Эта покорность обезоружила даже самих жирондистов, и по просьбе Жансонне члены совета были приглашены присутствовать на заседании в качестве почетных гостей. Однако эта покладистость ничего не доказывала относительно настоящего расположения Парижа. Буйство возрастало тем больше, чем ближе подходило 5 ноября – день, назначенный для защиты Робеспьера. Накануне этого дня в городе было неспокойно. По улицам расхаживали шайки, одни с криками «На гильотину Робеспьера, Дантона, Марата!», другие с воплями «На смерть Ролана, Ласурса, Гюаде!». В первых криках обвинялись драгуны и федераты, тогда еще преданные Конвенту. Робеспьер-младший снова появился на кафедре, плакался из-за опасности, угрожавшей невинности, отверг проект соглашения на том основании, что противная партия есть враг революции, потому не следует с нею заключать ни мира, ни перемирия. Он говорил, что, без сомнения, невинность погибнет в борьбе, но жертва эта нужна и следует дать погибнуть Максимилиану Робеспьеру, потому что гибель одного человека не повлечет за собой гибели свободы. Якобинцы единодушно рукоплескали этим прекрасным чувствам, но уверяли Робеспьера-младшего, что ничего этого не будет и брат его не погибнет.
В собрании высказывались жалобы совсем другого рода: жаловались на крики против жирондистов. Ролан жаловался на бесполезность его обращений к директории департамента и коммуне по поводу войска. Происходило много споров, звучало много взаимных упреков, и день прошел без всяких потрясений. На следующий день, 5 ноября, Робеспьер, наконец, появился на кафедре.

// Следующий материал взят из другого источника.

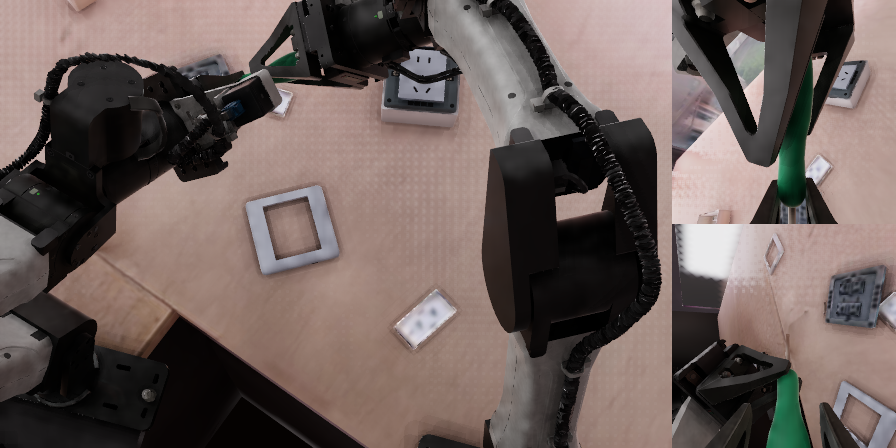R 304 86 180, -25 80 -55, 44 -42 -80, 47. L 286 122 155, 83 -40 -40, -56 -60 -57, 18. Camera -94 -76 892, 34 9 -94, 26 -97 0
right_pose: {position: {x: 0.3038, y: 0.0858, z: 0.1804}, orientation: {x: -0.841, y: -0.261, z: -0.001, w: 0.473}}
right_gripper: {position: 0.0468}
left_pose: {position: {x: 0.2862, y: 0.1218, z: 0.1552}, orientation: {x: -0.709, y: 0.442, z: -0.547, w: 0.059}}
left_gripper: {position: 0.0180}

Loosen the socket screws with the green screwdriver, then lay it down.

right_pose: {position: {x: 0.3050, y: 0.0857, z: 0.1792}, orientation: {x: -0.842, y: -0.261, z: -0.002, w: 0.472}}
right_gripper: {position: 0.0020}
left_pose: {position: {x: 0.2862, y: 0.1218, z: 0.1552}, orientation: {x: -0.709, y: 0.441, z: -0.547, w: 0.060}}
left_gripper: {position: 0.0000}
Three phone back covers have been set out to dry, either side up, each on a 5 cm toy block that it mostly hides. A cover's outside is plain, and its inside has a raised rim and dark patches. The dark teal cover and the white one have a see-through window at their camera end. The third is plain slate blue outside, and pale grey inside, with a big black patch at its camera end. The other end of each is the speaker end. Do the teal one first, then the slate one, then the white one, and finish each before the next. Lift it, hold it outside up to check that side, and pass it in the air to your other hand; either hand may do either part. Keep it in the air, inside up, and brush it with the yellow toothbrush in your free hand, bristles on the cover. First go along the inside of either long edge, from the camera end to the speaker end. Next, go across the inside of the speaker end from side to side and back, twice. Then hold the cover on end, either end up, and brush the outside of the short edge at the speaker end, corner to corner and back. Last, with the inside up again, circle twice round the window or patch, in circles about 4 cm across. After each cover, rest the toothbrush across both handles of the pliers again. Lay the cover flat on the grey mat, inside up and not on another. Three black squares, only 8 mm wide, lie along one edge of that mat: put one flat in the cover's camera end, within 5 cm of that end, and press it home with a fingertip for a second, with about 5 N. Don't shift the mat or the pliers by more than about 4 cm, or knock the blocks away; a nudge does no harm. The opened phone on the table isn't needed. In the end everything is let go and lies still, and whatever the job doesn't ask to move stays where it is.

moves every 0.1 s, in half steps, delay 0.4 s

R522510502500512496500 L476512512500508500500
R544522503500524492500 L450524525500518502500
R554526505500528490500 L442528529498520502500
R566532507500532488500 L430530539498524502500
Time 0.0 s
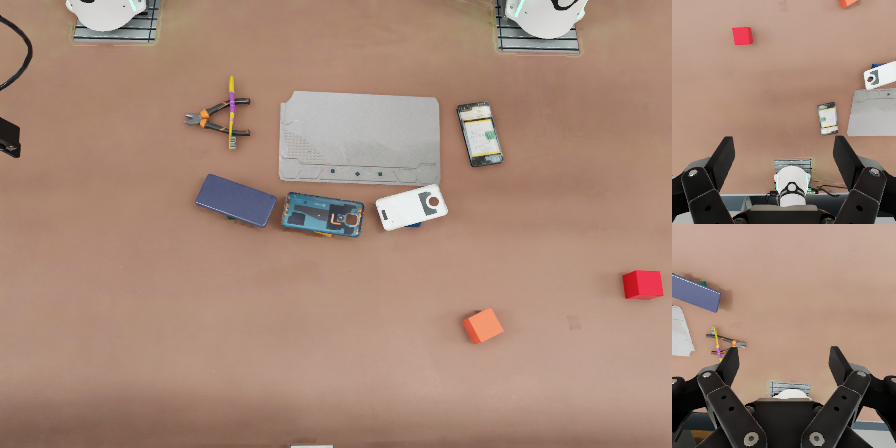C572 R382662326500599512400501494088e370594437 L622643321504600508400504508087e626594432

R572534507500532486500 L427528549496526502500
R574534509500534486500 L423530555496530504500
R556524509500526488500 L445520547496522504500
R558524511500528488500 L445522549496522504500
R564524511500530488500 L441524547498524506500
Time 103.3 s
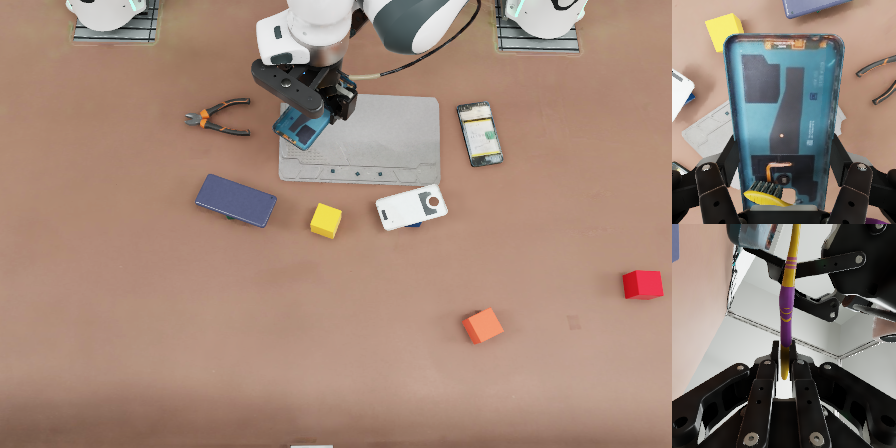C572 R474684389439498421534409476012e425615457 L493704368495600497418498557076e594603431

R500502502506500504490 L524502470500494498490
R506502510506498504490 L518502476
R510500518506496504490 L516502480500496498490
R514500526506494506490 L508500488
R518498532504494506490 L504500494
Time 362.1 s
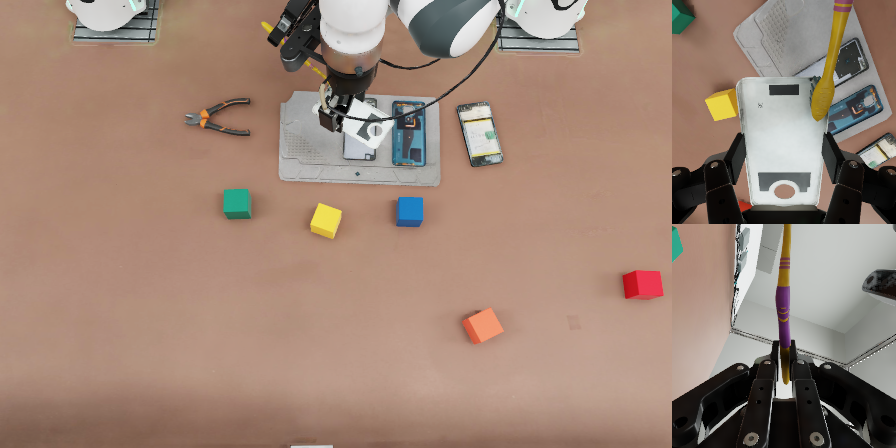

Стечение народа оказалось огромным, и все с нетерпением ждали результата этих торжественных прений. Речь Робеспьера была пространна и тщательно приготовлена. Его ответы на обвинения Луве были ровно такими, какие всегда даются в подобных случаях. «Вы меня обвиняете, – сказал он, – в стремлении к тирании; но чтобы достигнуть тирании, нужны средства – где же у меня казна и войска? Вы говорите, будто я воздвиг у якобинцев храм своей силы. Но что это доказывает? То, что меня там больше слушали, что я, быть может, лучше вас обращался к рассудку этого общества и что вы желаете отмстить мне за оскорбленное самолюбие. Вы уверяете, будто это знаменитое общество ныне не то, каким было прежде; но потребуйте против него обвинительного декрета – тогда я возьмусь защищать его и мы увидим, будете ли вы удачливее и убедительнее Лафайета.